ART LIVES TORIDE Where Art Is Born

Naoki Tomita

Toride is my hometown. I spent my teenage years being quite mischievous, and there was even a time when I attended Yoshimoto’s (comedian) training school. I have loved drawing pictures since I was a little girl, so I thought that art might help me get into college, so I started going to a prep school in front of the station. I went to university in Kyoto and came back to Toride when I entered the graduate school of Tokyo University of the Arts.

Right around that time, I participated in the launch of a shared studio called Studio Koudai, where I worked for about seven years. It was exactly one year ago that I turned this room in Togashira into my studio. I feel like I am at the starting line, outside of my comfort zone that is too good to be true with friends all around me.

The new studio didn’t have to be in Toride, and in fact I looked for a lot of places regarding the access to Tokyo, parking, size, and so on. But this place was close to my ideal. I could live on the second floor, but I feel that less than 10 minutes walk in the morning and at night is refreshing in a good way.

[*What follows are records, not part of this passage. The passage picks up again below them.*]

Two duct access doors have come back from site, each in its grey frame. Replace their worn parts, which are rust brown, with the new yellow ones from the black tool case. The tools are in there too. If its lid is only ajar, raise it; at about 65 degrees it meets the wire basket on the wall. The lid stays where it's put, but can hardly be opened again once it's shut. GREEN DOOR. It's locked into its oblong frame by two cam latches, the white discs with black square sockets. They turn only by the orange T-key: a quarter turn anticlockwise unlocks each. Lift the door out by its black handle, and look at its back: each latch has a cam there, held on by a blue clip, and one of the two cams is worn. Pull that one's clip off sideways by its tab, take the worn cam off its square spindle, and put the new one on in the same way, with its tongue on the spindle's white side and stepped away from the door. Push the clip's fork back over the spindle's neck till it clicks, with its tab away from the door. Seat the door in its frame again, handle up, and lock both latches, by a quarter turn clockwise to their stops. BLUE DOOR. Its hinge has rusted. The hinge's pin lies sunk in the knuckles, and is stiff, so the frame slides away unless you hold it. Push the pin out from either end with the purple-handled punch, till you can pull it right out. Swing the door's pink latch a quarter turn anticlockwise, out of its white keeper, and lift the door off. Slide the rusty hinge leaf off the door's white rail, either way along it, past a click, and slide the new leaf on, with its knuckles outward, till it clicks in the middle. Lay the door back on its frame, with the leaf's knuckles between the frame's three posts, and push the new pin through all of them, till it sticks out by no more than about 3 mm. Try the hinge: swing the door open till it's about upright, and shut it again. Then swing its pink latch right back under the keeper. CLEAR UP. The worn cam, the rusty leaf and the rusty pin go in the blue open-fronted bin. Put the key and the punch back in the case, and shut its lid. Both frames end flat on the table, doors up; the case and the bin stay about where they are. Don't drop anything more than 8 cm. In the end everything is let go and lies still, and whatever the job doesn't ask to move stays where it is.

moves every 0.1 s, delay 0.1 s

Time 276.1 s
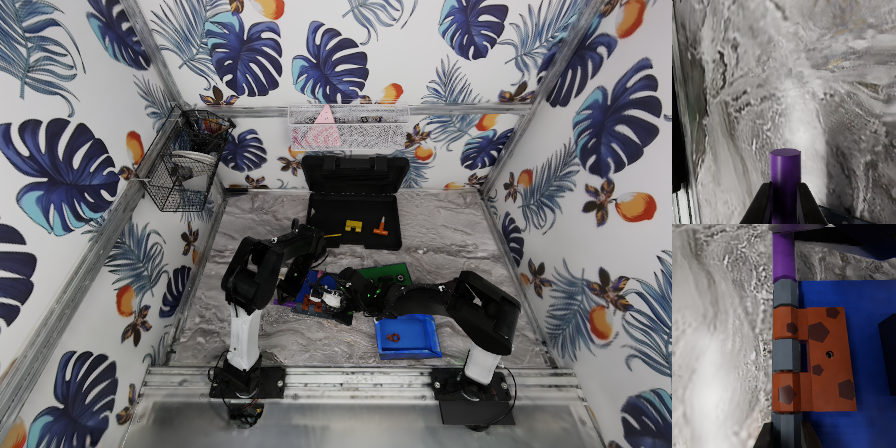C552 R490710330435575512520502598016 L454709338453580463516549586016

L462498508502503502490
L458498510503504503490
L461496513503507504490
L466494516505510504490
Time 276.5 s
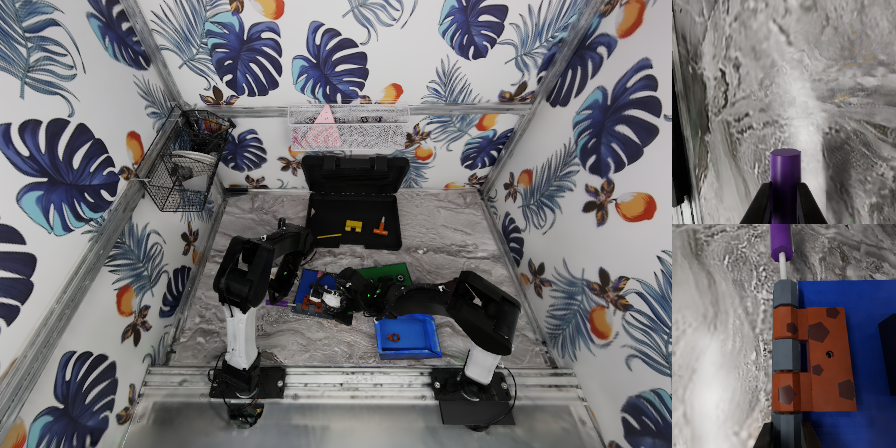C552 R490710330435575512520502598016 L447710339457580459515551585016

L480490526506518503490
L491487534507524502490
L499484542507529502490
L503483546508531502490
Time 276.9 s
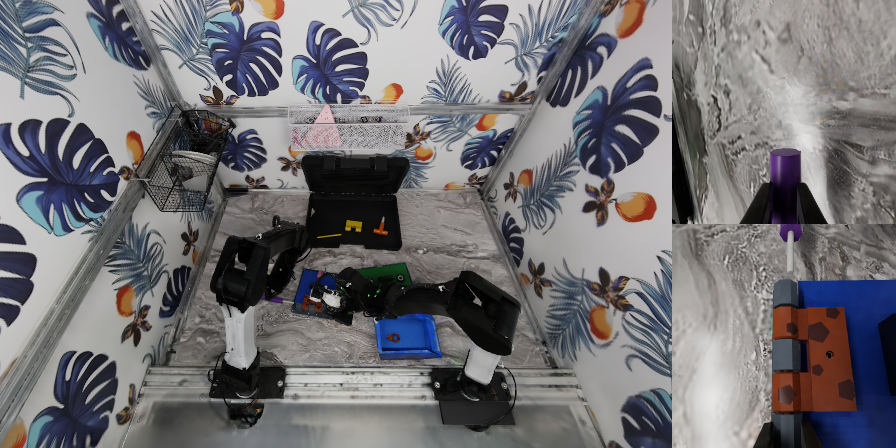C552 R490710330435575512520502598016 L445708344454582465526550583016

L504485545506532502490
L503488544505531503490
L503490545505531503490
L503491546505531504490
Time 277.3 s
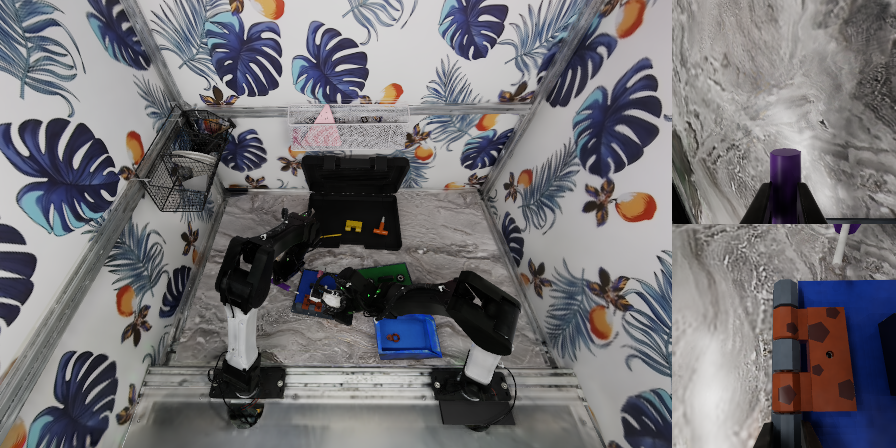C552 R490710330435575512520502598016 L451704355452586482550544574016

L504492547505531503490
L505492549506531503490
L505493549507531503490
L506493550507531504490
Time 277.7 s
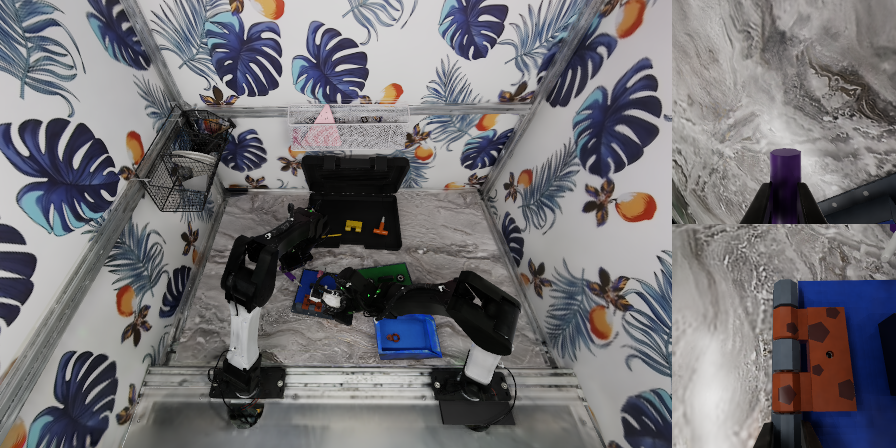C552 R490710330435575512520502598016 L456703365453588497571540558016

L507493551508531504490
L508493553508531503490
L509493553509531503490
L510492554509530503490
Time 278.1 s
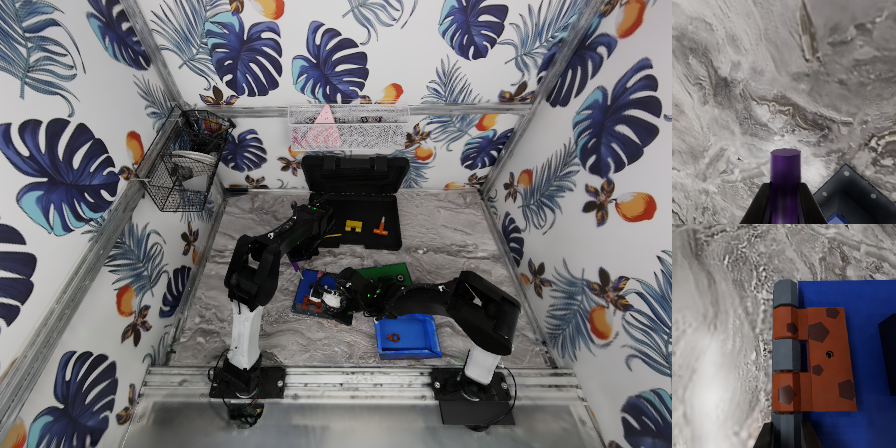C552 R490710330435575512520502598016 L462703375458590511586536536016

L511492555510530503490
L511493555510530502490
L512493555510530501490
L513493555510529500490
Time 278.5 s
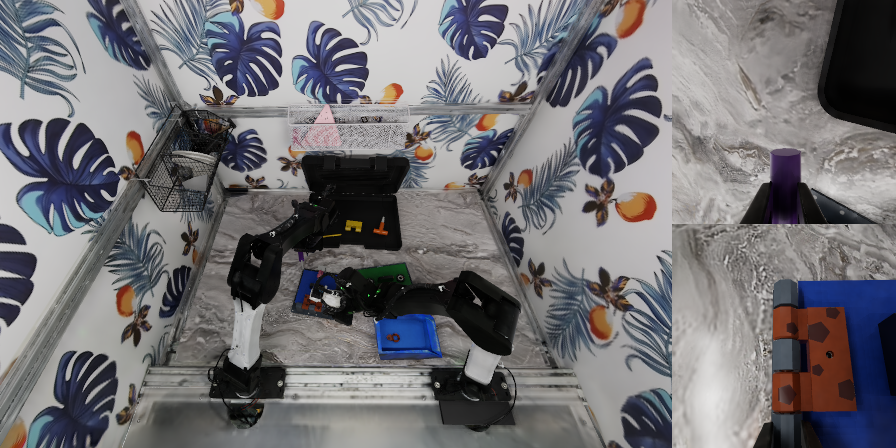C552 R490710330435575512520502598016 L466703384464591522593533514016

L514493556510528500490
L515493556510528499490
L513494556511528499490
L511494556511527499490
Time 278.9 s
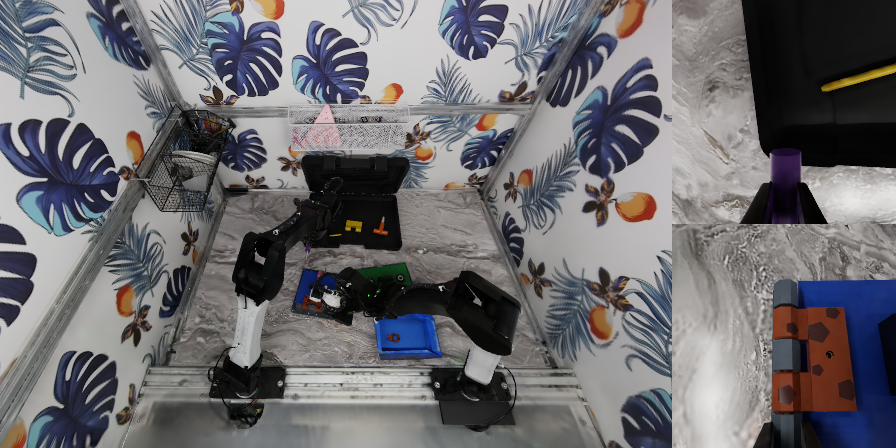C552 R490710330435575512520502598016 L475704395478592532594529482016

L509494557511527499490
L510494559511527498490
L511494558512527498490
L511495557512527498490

I am currently painting the scenery of Kyoto. Kyoto is the town where I used to live when I was in college, and it seems that the number of tourists has decreased tremendously due to the Corona disaster. That is the kind of Kyoto I want to paint. Rather than wanting to depict the city of Kyoto, I wanted to depict the world we live in now through Kyoto, so I took some pictures a while ago.

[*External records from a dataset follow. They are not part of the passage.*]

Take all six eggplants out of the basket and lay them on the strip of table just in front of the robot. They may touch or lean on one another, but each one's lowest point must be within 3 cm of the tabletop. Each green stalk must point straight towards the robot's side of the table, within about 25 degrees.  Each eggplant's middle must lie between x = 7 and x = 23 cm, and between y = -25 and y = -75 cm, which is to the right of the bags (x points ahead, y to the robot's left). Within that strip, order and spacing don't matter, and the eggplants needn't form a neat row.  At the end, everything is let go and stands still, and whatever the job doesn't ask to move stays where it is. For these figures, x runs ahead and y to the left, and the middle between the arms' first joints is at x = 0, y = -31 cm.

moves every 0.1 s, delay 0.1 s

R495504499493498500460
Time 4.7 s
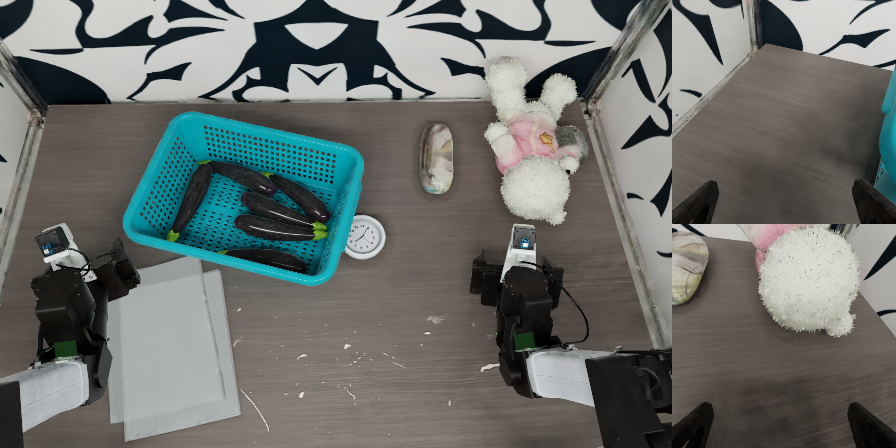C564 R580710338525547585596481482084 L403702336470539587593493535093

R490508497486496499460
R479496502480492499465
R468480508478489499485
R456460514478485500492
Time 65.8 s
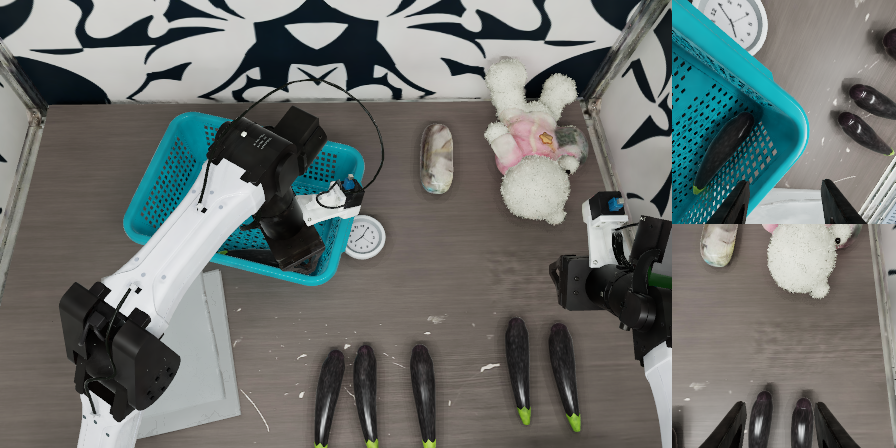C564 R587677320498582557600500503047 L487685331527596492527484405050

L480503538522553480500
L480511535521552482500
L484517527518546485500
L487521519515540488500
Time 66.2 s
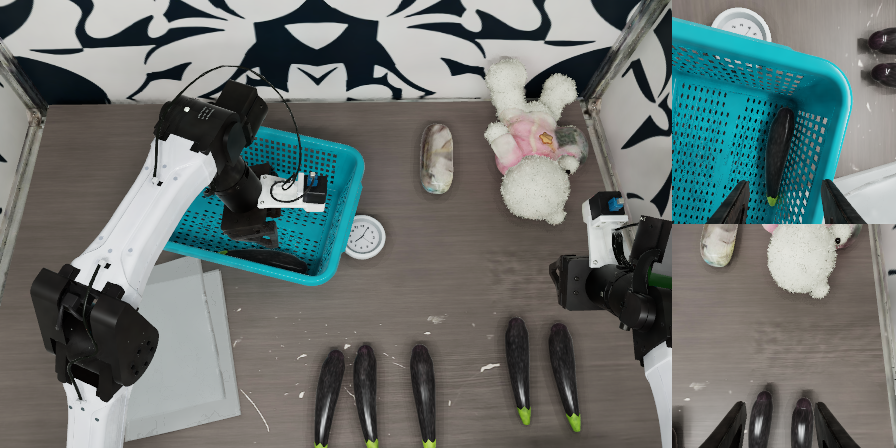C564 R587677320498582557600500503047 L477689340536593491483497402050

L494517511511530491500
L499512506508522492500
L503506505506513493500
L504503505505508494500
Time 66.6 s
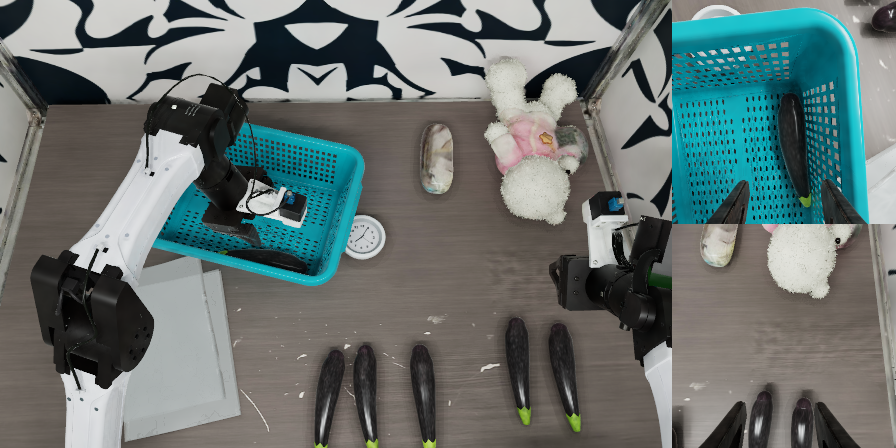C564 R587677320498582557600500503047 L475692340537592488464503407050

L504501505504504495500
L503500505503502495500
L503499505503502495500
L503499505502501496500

I feel beautiful when man-made things and nature are mixed or interrelated. For example, a town with snow falling. I think the artifact is a human being, and I guess I am trying to depict the moment when humans and this world are in relationship with each other. I think I probably want to depict human beings. I consider the landscape as one person’s world. That is why I think I am interested in people.

My paintings are basically landscapes and portraits. The theme in my mind is “nothingness.” Zero. I paint portraits of freeters, and freeters have the image of people who have lost their jobs. But on the other hand, we could also say that they are people who are starting their work now. I believe that nothingness is also a starting point.

I started painting vacant stores because I thought they were the same as freelancers, but they developed into a town. Toride also has more vacant stores and the area in front of the station is under construction. People’s world changes day by day. There is no beginning and no end. I think that can express a kind of zero point.

The drawing process also starts with a thin coat of paint, and then repeated revisions. As a result, it gets thicker. You can’t see the undercoat because it’s in the back. What you see now is a newly painted area. What is painted underneath is the past, and the present is based on the accumulation of the past. Although the work has been submitted as a finished product, it is not a finished product, and revisions can be made on top of it in the ongoing process.

I think it is the same with life. I want to express in my paintings what I feel are the endings and beginnings, or the things that are always being redone. When I look back on my life, it was a life of constantly starting over and correcting things. If there is no possibility to correct and recover again, I can’t do it. Perhaps I am encouraging myself by painting these pictures, and I hope that the people who see them will be able to sense this. It is not the end yet, and there are still possibilities.